The new subsidiary will carry out Nordstrom's strategic objective to become the leader in fashion-related e-commerce.
Nordstrom.com will be owned principally by Nordstrom, Inc., which will contribute to that subsidiary all of the assets and liabilities associated with both its present catalog and Internet businesses, as well as an additional $10 million in cash. Benchmark Capital and Madrona Investment Group will participate as minority owners, collectively investing $16 million. Benchmark is making one of its largest investments ever -- $15 million -- and will participate on Nordstrom.com's board of directors.
The subsidiary's first major effort will be focused on establishing the world's biggest shoe store, an Internet site to be named NORDSTROMshoes.com, which, by the 1999 holiday season, intends to offer 20 million pairs of shoes. NORDSTROMshoes.com is to be launched in the fall of 1999.

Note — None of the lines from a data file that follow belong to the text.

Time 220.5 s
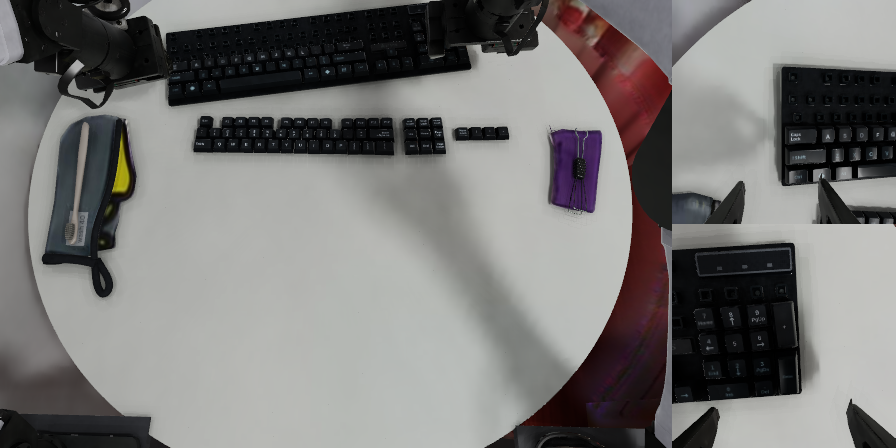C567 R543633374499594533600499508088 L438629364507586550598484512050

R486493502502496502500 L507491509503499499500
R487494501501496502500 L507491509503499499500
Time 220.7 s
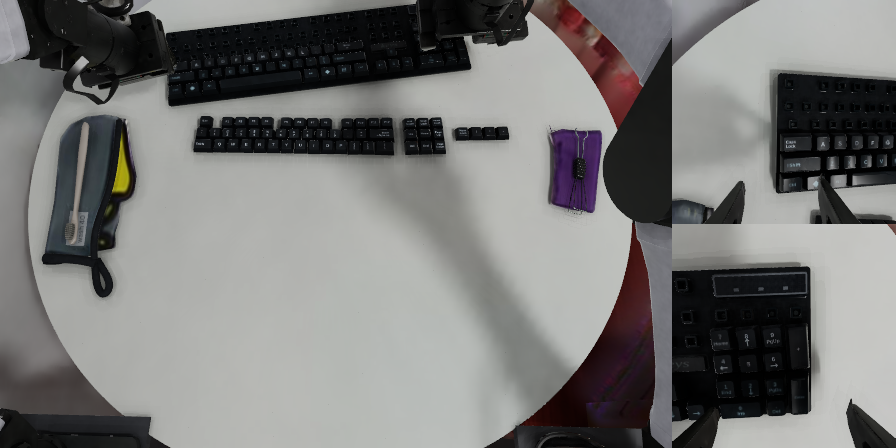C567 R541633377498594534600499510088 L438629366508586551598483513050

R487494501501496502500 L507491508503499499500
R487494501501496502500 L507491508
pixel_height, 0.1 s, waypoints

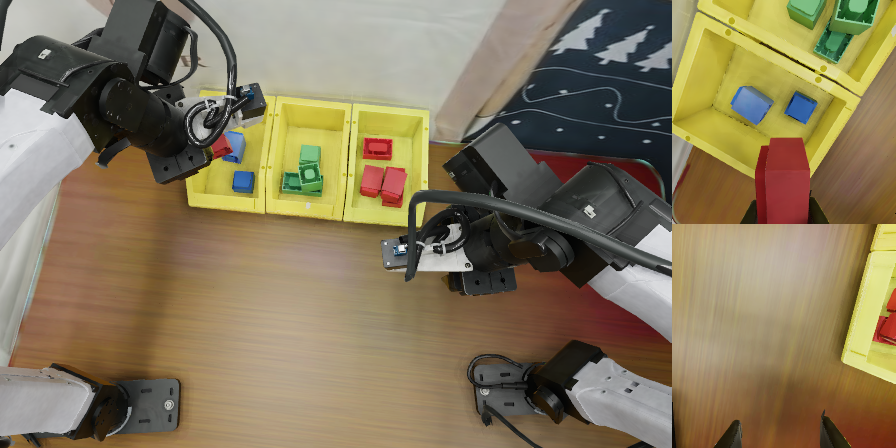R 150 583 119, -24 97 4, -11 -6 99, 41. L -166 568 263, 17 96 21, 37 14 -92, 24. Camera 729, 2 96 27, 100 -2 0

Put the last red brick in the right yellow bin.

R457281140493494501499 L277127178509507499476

``For some time we have been developing core expertise in one-to-one retailing. Now we are accelerating our presence and offering, and believe we are the best positioned retailer to dominate fashion-related e-commerce,'' said John Whitacre, chairman and chief executive officer of Nordstrom, Inc. ``We will continue to look for ways to serve our customers wherever they want to be served.''
``The apparel market on the Internet is projected to total billions of dollars within three years, and we intend to capture a significant share of that market,'' said Dan Nordstrom, chief executive officer of Nordstrom.com and co-president of Nordstrom, Inc. ``Our experience in selling shoes on-line, combined with strong vendor partnerships, a well-established brand identity and our nearly 100-year heritage selling shoes, convince us this is the right initial focus. Ultimately, we plan to replicate this experience through expanded offerings in a variety of merchandise categories, including apparel, accessories, jewelry, gifts and others.''
NORDSTROMshoes.com currently has agreements with seven shoe vendors: Allen Edmonds, Cole Haan, Dr. Martens, Kenneth Cole, New Balance, Skechers and Stride Rite, in addition to Nordstrom Product Group (which provides shoes under several brand names and labels, including Callaway Golf Apparel by Nordstrom, Expert by Evergreen, Preview, 81st & Park, Baby N Collection, N-Kids, Norsport and Softwear). Through additional agreements, NORDSTROMshoes.com expects to offer approximately 20 million pairs of shoes by the 1999 holiday season. For comparison, Nordstrom's current Internet site offers approximately 200,000 pairs of shoes.
Nordstrom.com will have its own executive management team and board of directors. However, inter-company agreements will govern the movement of goods between Nordstrom.com and Nordstrom, Inc., as well as a variety of other inter-company relationships incidental to operation of the business and protection of the Nordstrom brand.
Initial investments by the partners in Nordstrom.com will fund site development, software expenditures and promotional activities, including a national advertising campaign for NORDSTROMshoes.com.
``Benchmark is extremely excited to be working with Nordstrom, a company whose brand and customer service reputation have stood the test of time,'' said Benchmark general partner Bill Gurley. ``We are committed to delivering the leading fashion experience on the Internet, and with ourselves, Nordstrom and, most importantly, the employees at Nordstrom.com, we have all the resources necessary to make it happen.''
Benchmark also has been involved with companies such as eBay, Ariba, Webvan, E-Loan, Red Hat and Scient.
Tom Alberg, principal of Madrona Investment Group, has provided strategic counsel to the venture and will continue to be responsible for the Madrona-Nordstrom relationship. Alberg has been a member of the board of directors of Amazon.com since its inception.